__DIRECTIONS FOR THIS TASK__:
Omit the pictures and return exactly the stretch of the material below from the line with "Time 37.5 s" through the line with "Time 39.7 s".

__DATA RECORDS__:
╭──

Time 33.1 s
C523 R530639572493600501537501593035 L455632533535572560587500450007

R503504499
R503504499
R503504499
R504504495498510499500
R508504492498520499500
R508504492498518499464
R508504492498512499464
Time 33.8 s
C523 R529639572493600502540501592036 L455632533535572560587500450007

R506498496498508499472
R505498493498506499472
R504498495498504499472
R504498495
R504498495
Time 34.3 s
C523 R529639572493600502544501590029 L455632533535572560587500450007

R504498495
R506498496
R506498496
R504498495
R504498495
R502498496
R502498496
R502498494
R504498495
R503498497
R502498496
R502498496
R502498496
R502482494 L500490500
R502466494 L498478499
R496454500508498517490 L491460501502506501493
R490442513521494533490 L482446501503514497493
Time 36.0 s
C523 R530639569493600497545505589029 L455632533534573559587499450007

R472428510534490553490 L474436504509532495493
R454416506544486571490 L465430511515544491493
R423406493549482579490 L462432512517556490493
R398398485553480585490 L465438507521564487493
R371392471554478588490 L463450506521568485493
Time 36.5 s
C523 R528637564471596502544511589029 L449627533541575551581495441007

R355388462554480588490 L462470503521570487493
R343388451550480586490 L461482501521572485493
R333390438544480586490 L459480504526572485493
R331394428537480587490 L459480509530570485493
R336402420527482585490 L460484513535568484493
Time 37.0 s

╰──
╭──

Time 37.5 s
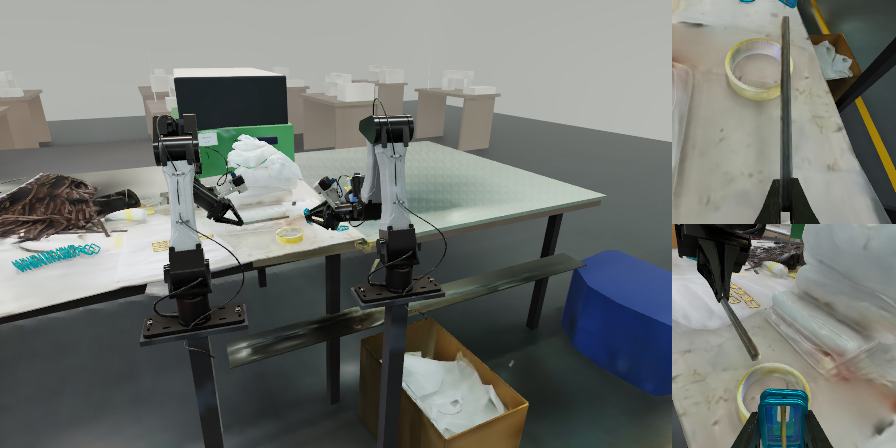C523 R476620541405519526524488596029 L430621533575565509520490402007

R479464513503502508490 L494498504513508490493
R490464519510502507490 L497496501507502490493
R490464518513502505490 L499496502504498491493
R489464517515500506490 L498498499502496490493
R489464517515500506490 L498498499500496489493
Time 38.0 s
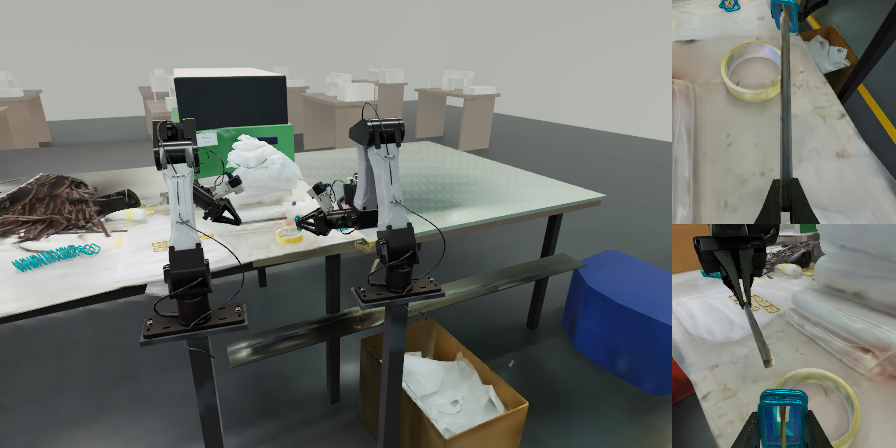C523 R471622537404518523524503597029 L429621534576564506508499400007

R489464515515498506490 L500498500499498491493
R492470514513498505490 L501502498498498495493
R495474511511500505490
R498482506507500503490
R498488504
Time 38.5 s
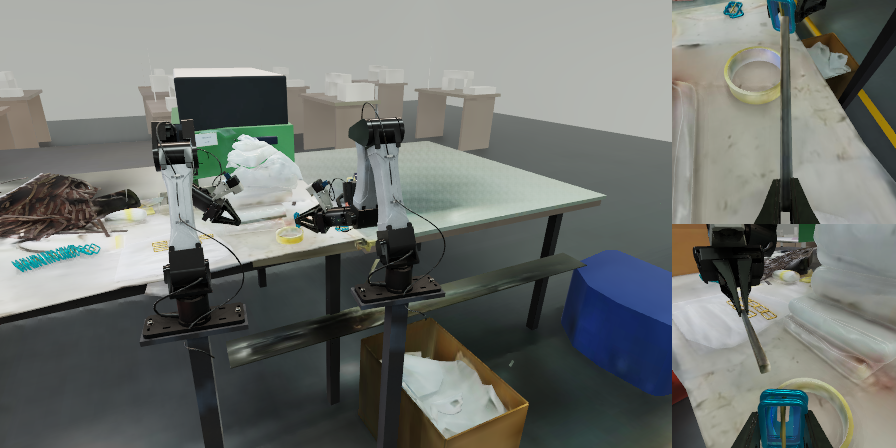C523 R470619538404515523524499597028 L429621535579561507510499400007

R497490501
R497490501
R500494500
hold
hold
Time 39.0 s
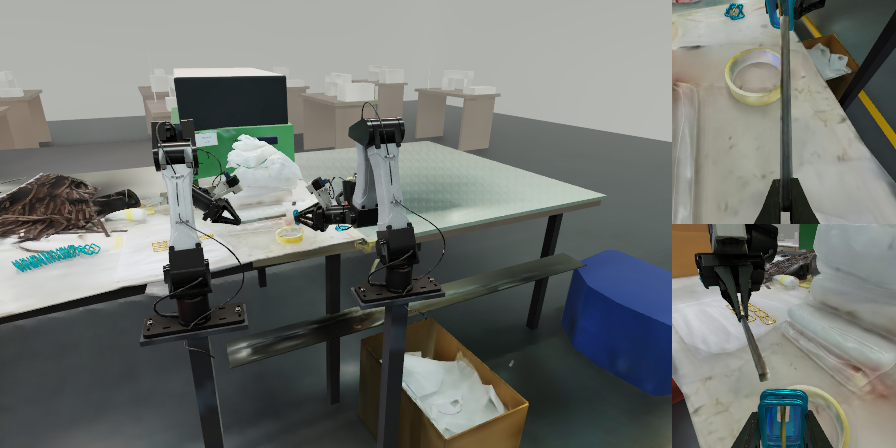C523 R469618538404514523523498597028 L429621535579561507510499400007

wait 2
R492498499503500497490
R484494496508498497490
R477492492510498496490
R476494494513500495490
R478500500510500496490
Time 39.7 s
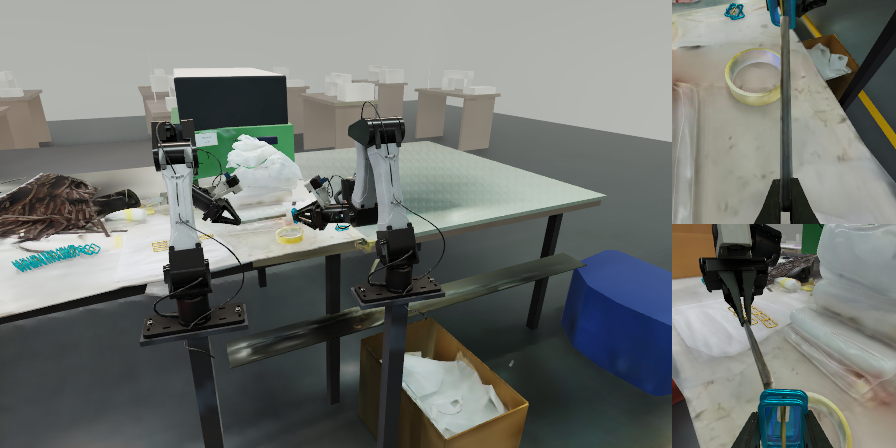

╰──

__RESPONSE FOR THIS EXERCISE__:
Time 37.5 s
C523 R476620541405519526524488596029 L430621533575565509520490402007

R479464513503502508490 L494498504513508490493
R490464519510502507490 L497496501507502490493
R490464518513502505490 L499496502504498491493
R489464517515500506490 L498498499502496490493
R489464517515500506490 L498498499500496489493
Time 38.0 s
C523 R471622537404518523524503597029 L429621534576564506508499400007

R489464515515498506490 L500498500499498491493
R492470514513498505490 L501502498498498495493
R495474511511500505490
R498482506507500503490
R498488504
Time 38.5 s
C523 R470619538404515523524499597028 L429621535579561507510499400007

R497490501
R497490501
R500494500
hold
hold
Time 39.0 s
C523 R469618538404514523523498597028 L429621535579561507510499400007

wait 2
R492498499503500497490
R484494496508498497490
R477492492510498496490
R476494494513500495490
R478500500510500496490
Time 39.7 s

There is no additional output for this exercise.